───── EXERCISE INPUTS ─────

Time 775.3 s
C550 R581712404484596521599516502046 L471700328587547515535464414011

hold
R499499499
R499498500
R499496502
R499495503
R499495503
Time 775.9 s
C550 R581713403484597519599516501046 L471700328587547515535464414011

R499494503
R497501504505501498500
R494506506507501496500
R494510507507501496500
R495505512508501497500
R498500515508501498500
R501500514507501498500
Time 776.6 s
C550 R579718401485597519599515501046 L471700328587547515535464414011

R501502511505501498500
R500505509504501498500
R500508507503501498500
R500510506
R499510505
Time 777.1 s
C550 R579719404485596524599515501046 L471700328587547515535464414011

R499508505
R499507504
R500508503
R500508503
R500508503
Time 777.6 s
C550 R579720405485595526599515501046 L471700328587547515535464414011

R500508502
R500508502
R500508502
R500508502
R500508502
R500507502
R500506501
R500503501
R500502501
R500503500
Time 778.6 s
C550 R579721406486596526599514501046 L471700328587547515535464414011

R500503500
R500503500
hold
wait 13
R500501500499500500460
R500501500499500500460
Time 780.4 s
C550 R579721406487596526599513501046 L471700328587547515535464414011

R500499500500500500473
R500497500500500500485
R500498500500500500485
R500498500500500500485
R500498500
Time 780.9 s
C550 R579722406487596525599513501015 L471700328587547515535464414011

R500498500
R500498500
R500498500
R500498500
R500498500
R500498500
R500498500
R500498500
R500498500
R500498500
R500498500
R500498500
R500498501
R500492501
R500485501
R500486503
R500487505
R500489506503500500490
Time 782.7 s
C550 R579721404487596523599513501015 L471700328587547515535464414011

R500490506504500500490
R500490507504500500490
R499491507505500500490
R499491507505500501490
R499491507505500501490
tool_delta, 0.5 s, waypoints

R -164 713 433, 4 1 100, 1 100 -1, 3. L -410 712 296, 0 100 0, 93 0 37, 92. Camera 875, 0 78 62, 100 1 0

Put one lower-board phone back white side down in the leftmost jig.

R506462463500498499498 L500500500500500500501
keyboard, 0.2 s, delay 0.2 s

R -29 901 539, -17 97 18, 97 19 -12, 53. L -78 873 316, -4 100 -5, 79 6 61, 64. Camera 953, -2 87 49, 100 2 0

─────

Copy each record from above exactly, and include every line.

Time 775.3 s
C550 R581712404484596521599516502046 L471700328587547515535464414011

hold
R499499499
R499498500
R499496502
R499495503
R499495503
Time 775.9 s
C550 R581713403484597519599516501046 L471700328587547515535464414011

R499494503
R497501504505501498500
R494506506507501496500
R494510507507501496500
R495505512508501497500
R498500515508501498500
R501500514507501498500
Time 776.6 s
C550 R579718401485597519599515501046 L471700328587547515535464414011

R501502511505501498500
R500505509504501498500
R500508507503501498500
R500510506
R499510505
Time 777.1 s
C550 R579719404485596524599515501046 L471700328587547515535464414011

R499508505
R499507504
R500508503
R500508503
R500508503
Time 777.6 s
C550 R579720405485595526599515501046 L471700328587547515535464414011

R500508502
R500508502
R500508502
R500508502
R500508502
R500507502
R500506501
R500503501
R500502501
R500503500
Time 778.6 s
C550 R579721406486596526599514501046 L471700328587547515535464414011

R500503500
R500503500
hold
wait 13
R500501500499500500460
R500501500499500500460
Time 780.4 s
C550 R579721406487596526599513501046 L471700328587547515535464414011

R500499500500500500473
R500497500500500500485
R500498500500500500485
R500498500500500500485
R500498500
Time 780.9 s
C550 R579722406487596525599513501015 L471700328587547515535464414011

R500498500
R500498500
R500498500
R500498500
R500498500
R500498500
R500498500
R500498500
R500498500
R500498500
R500498500
R500498500
R500498501
R500492501
R500485501
R500486503
R500487505
R500489506503500500490
Time 782.7 s
C550 R579721404487596523599513501015 L471700328587547515535464414011

R500490506504500500490
R500490507504500500490
R499491507505500500490
R499491507505500501490
R499491507505500501490
tool_delta, 0.5 s, waypoints

R -164 713 433, 4 1 100, 1 100 -1, 3. L -410 712 296, 0 100 0, 93 0 37, 92. Camera 875, 0 78 62, 100 1 0

Put one lower-board phone back white side down in the leftmost jig.

R506462463500498499498 L500500500500500500501
keyboard, 0.2 s, delay 0.2 s

R -29 901 539, -17 97 18, 97 19 -12, 53. L -78 873 316, -4 100 -5, 79 6 61, 64. Camera 953, -2 87 49, 100 2 0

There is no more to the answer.